Sebelum lebih dalam penulis akan memaparkan rumusan masalah singkat yang akan penulis bahas. Dalam sekian dampak media baru yang sudah dipaparkan, penulis akan memfokuskan diri untuk membahas bagian netizen journalism atau jurnalisme rakyat. Lalu untuk mengspesifikasi lagi penulis akan membahas wadah jurnalisme rakyat itu sendiri. Kompasiana.com adalah web yang akan penulis bahas. Pertanyaan yang muncul adalah apakah kompasiana.com ini benar-benar wadah dari jurnalisme rakyat? Disini penulis berusaha untuk menjawab pertanyaan tersebut.

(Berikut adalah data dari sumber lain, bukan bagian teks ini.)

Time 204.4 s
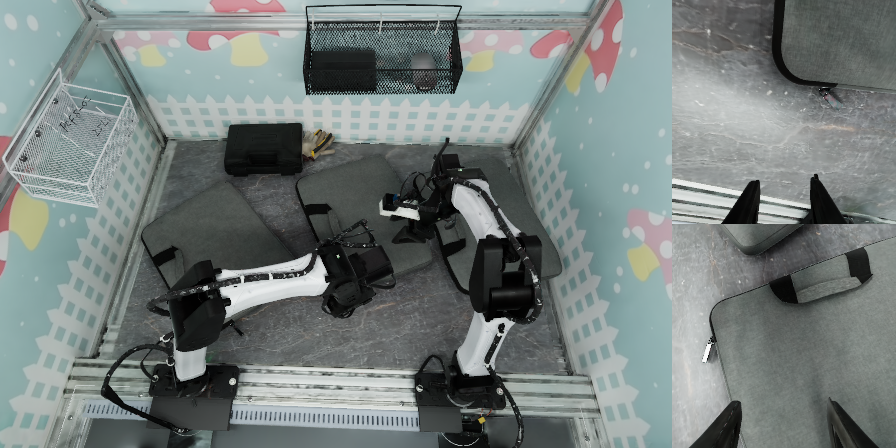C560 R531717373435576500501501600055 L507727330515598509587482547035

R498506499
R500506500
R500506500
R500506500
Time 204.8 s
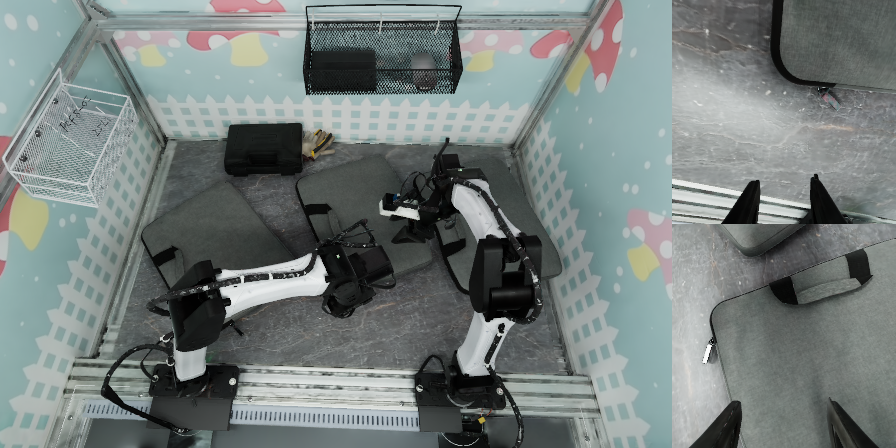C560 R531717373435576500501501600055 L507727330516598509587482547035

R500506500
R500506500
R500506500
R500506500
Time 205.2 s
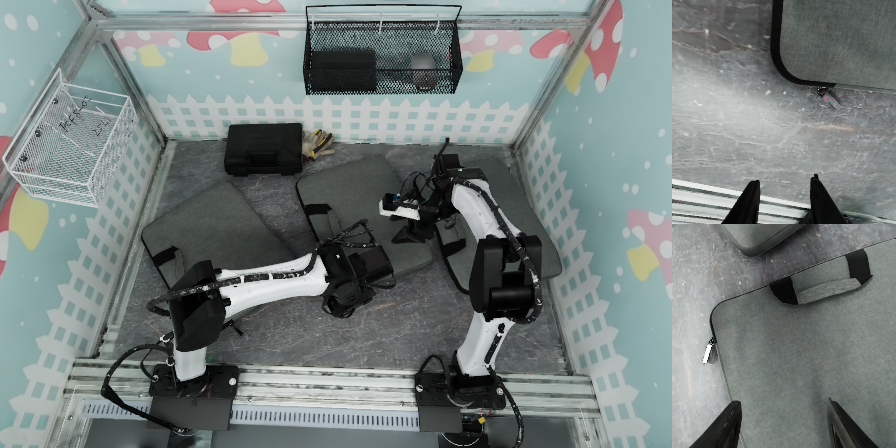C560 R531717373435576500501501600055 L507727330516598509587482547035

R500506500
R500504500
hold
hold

Menurut technopedia.com, jurnalisme rakyat mengacu kepada reportase dari berita suatu event oleh anggota dari publik yang menggunakan internet untuk menyebarkan informasi. Jurnalisme rakyat mampu secara sederhana melaporkan fakta-fakta dan berita yang sebagian besar ditolak oleh perusahaan media besar. Hal ini dengan mudah menyebar melalui website pribadi, blog, blog mikro, media sosial, dan sebagainya. Sedangkan menurut Allan & Torsen (2009) dan Outing (2005) dalam tulisan Lewis, dkk (2010);
Thus, in redeploying resources from print to online, newspapers not only have altered longstanding patterns of news production, but they also have opened the "gates," in many cases, to user-generated content---enabling, if not always embracing, such things as comments, photos/videos, reader blogs, and even reader-assembled news articles. This evolving spectrum of user contributions to news content can be generically referred to as "citizen journalism".

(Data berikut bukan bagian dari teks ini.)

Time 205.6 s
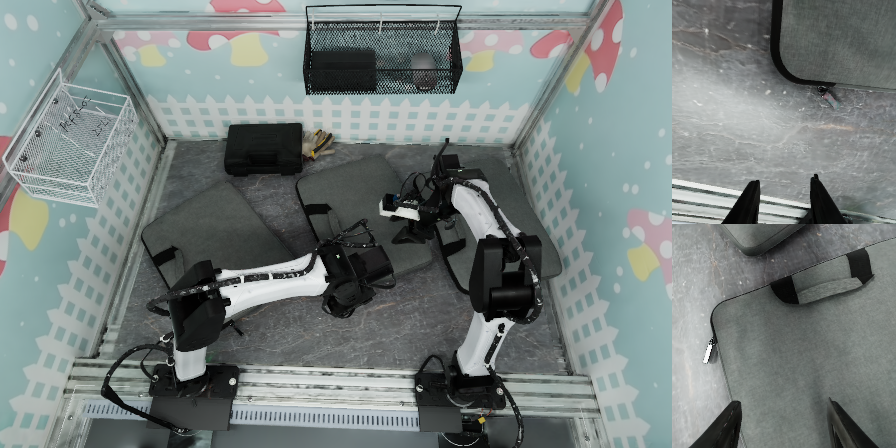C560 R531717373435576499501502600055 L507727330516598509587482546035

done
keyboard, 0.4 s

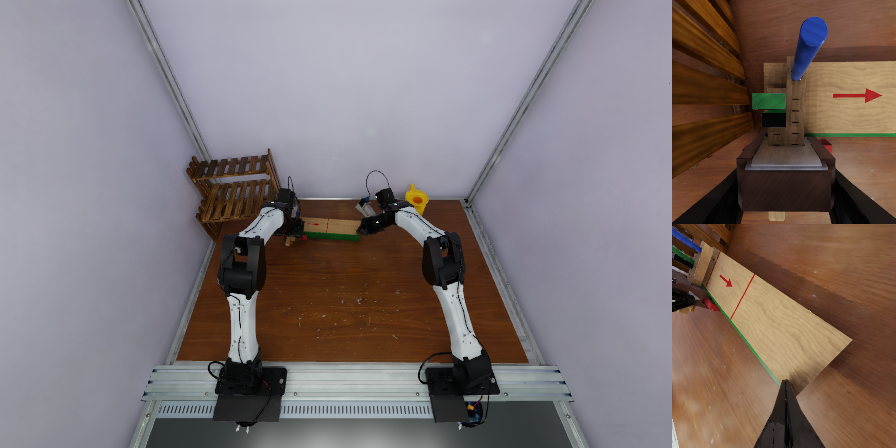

Dengan demikian dalam perpindahan sumber dari cetak ke online, koran tidak hanya merubah pola lama dari produksi berita, tapi mereka juga telah membuka "gerbang", dalam banyak kasus, ke konten yang dihasilkan pengguna, jika tidak selalu merangkul, hal-hal seperti komentar, foto,/video, pembaca blog, dan bahkan artikel berita yang disusun oleh pembaca. Spektrum perubahan dari kontribusi pengguna ke konten berita ini bisa secara umum disebut sebagai "jurnalisme rakyat".

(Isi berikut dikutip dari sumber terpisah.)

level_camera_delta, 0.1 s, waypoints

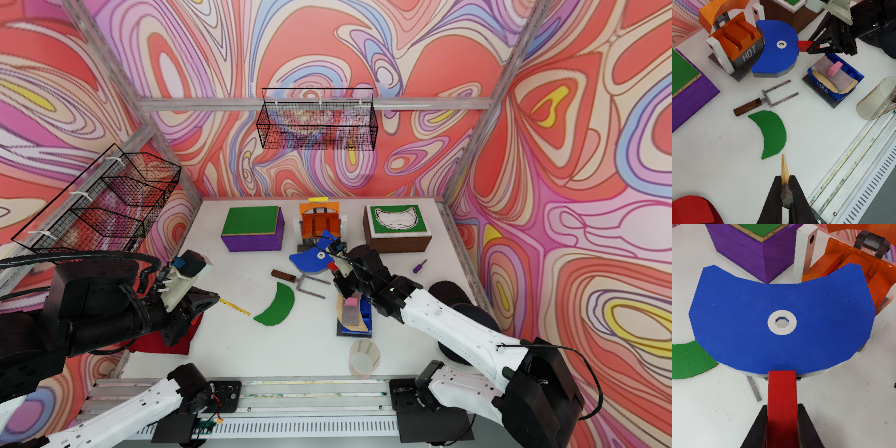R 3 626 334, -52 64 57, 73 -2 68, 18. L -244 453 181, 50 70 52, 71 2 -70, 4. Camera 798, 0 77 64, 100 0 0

Sehingga disini karya dari jurnalisme rakyat sendiri terbatasi pada berita saja. Akan tetapi, jurnalisme rakyat memiliki kebebasan dalam menulis dan memang lebih fleksibel. Dari kebebasan inilah malah bisa menjadi bumerang bagi jurnalisme rakyat. Mengingat konteksnya sebagai netizen journalism, jurnalisme warga menayangkan atau menyebar tulisan mereka melalui media berbasis online. Maka dari itu kebebasan ini bisa menjadi bumerang karena jika journalisme rakyat ini memberikan berita hoax atau berita yang salah akan dengan mudah tersebar dan bisa menjadikan kebingungan informasi.
Journalisme rakyat dalam pengertiannya sudah jelas membutuhkan wadah. Sekali lagi dalam konteks netizen journalism, jurnalisme rakyat menayangkan atau menyebarkan tulisannya melalui media berbasis online atau internet. Dalam kasus ini biasanya jurnalisme rakyat dipublikasikan menggunakan blog, web, media sosial, dan segala media berbasis internet lainnya.